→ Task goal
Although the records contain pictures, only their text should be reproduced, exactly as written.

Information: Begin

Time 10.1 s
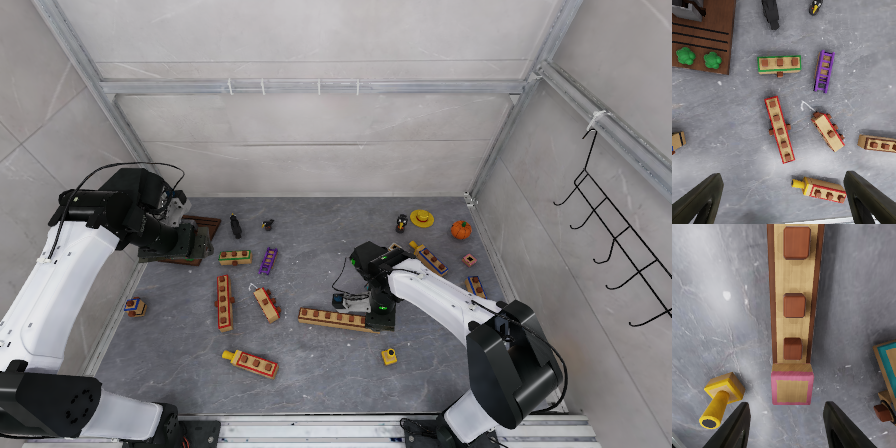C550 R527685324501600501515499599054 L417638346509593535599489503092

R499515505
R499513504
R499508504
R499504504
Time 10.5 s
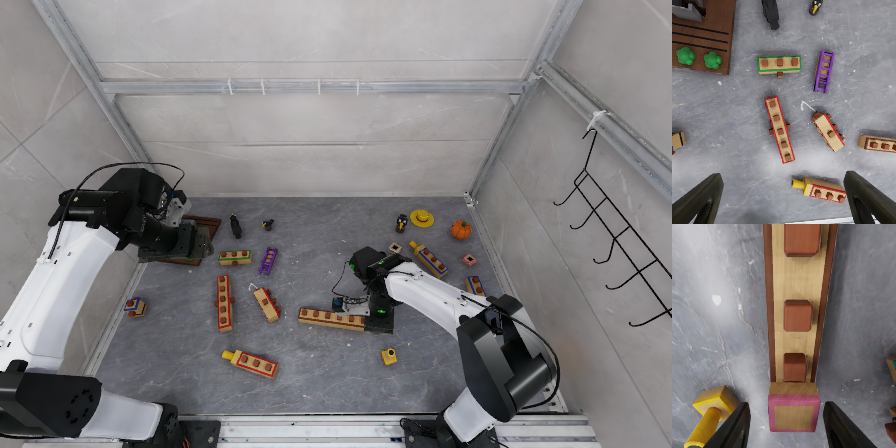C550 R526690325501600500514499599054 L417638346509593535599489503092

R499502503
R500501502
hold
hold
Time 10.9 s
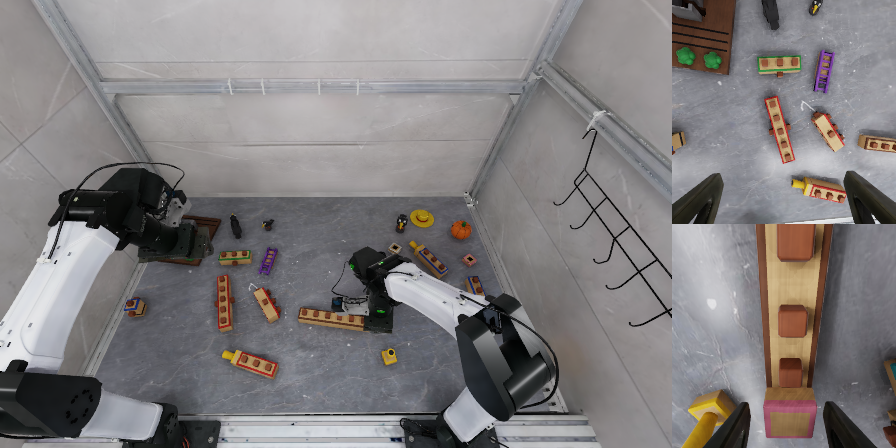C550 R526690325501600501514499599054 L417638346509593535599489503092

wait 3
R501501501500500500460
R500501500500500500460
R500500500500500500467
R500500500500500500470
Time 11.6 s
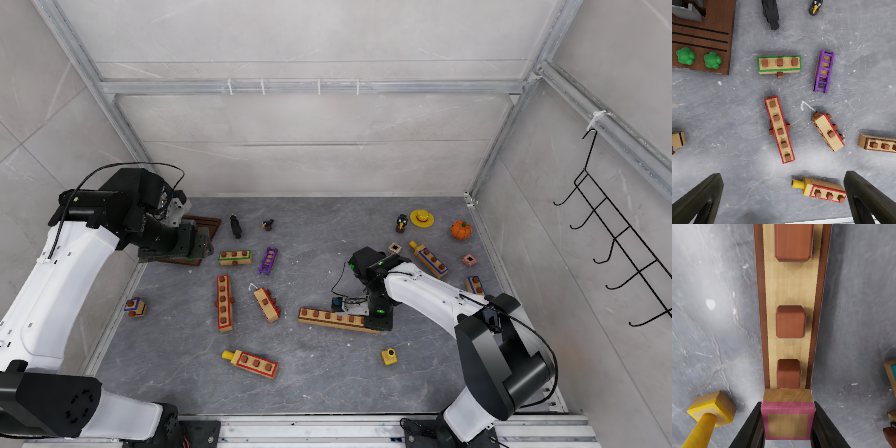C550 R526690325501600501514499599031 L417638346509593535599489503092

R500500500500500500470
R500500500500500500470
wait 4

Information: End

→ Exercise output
Time 10.1 s
C550 R527685324501600501515499599054 L417638346509593535599489503092

R499515505
R499513504
R499508504
R499504504
Time 10.5 s
C550 R526690325501600500514499599054 L417638346509593535599489503092

R499502503
R500501502
hold
hold
Time 10.9 s
C550 R526690325501600501514499599054 L417638346509593535599489503092

wait 3
R501501501500500500460
R500501500500500500460
R500500500500500500467
R500500500500500500470
Time 11.6 s
C550 R526690325501600501514499599031 L417638346509593535599489503092

R500500500500500500470
R500500500500500500470
wait 4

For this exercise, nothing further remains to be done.